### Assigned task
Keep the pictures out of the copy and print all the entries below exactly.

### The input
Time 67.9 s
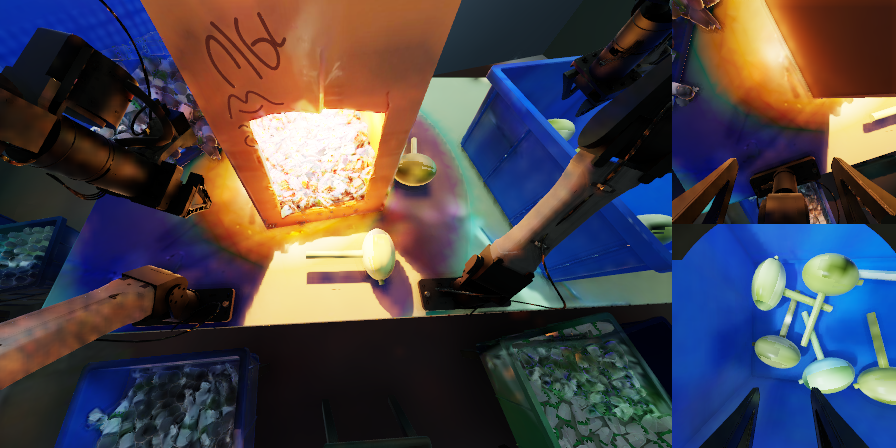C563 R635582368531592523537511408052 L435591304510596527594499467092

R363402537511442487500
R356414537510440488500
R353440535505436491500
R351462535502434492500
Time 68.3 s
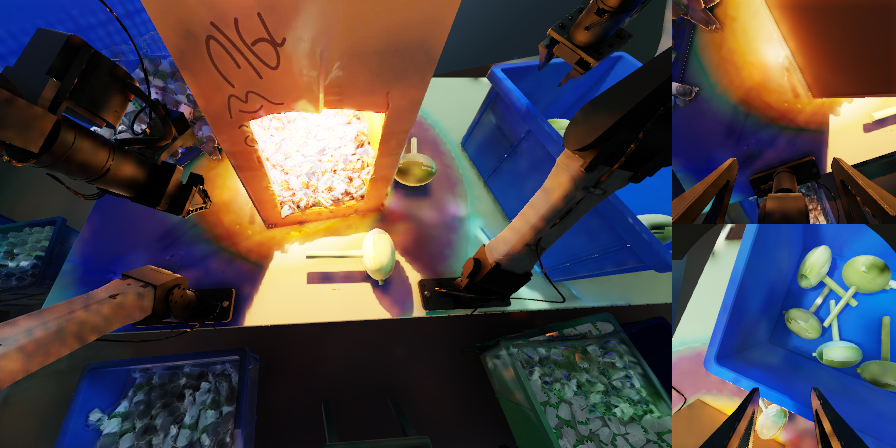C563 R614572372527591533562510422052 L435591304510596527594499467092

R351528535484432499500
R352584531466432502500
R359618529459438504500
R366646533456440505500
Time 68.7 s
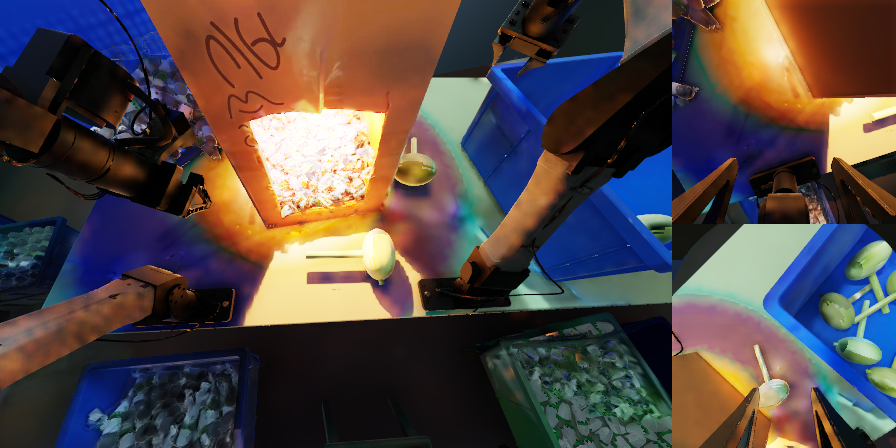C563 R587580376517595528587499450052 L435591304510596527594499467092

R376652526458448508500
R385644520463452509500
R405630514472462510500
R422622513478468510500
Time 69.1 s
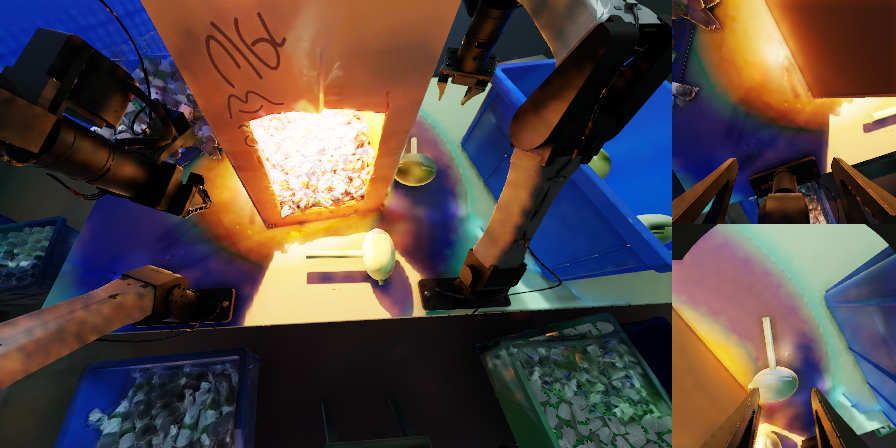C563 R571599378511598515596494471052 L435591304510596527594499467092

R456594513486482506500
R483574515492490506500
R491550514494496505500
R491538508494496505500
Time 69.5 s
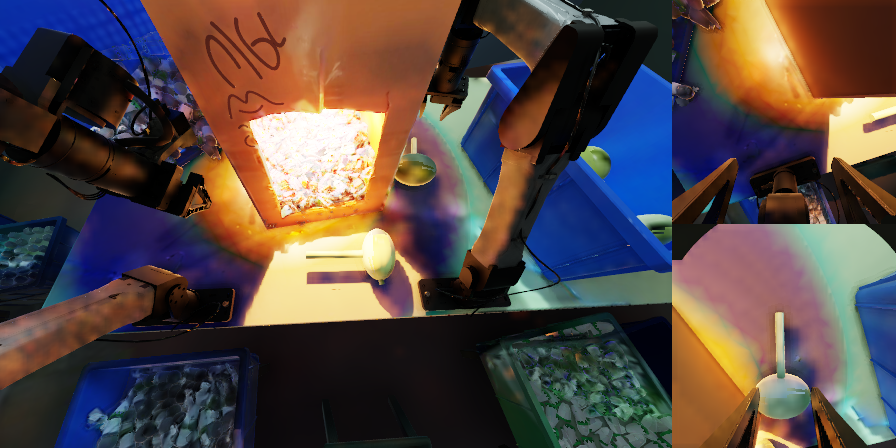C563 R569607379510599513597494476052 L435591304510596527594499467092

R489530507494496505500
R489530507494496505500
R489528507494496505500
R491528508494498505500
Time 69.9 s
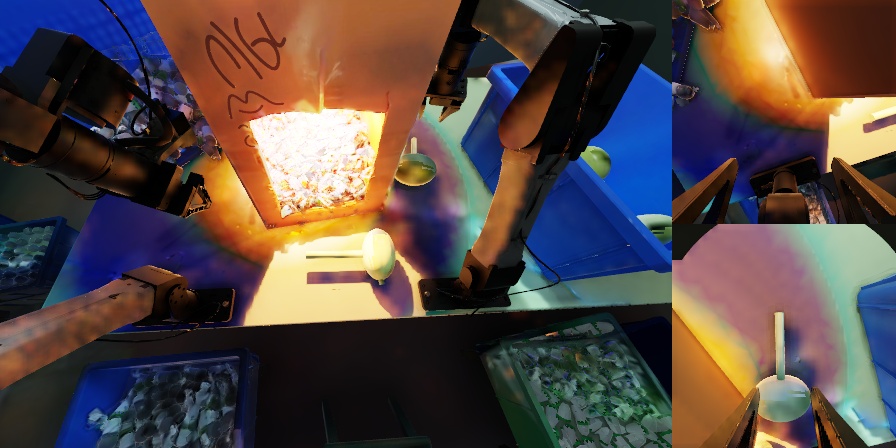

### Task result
Time 67.9 s
C563 R635582368531592523537511408052 L435591304510596527594499467092

R363402537511442487500
R356414537510440488500
R353440535505436491500
R351462535502434492500
Time 68.3 s
C563 R614572372527591533562510422052 L435591304510596527594499467092

R351528535484432499500
R352584531466432502500
R359618529459438504500
R366646533456440505500
Time 68.7 s
C563 R587580376517595528587499450052 L435591304510596527594499467092

R376652526458448508500
R385644520463452509500
R405630514472462510500
R422622513478468510500
Time 69.1 s
C563 R571599378511598515596494471052 L435591304510596527594499467092

R456594513486482506500
R483574515492490506500
R491550514494496505500
R491538508494496505500
Time 69.5 s
C563 R569607379510599513597494476052 L435591304510596527594499467092

R489530507494496505500
R489530507494496505500
R489528507494496505500
R491528508494498505500
Time 69.9 s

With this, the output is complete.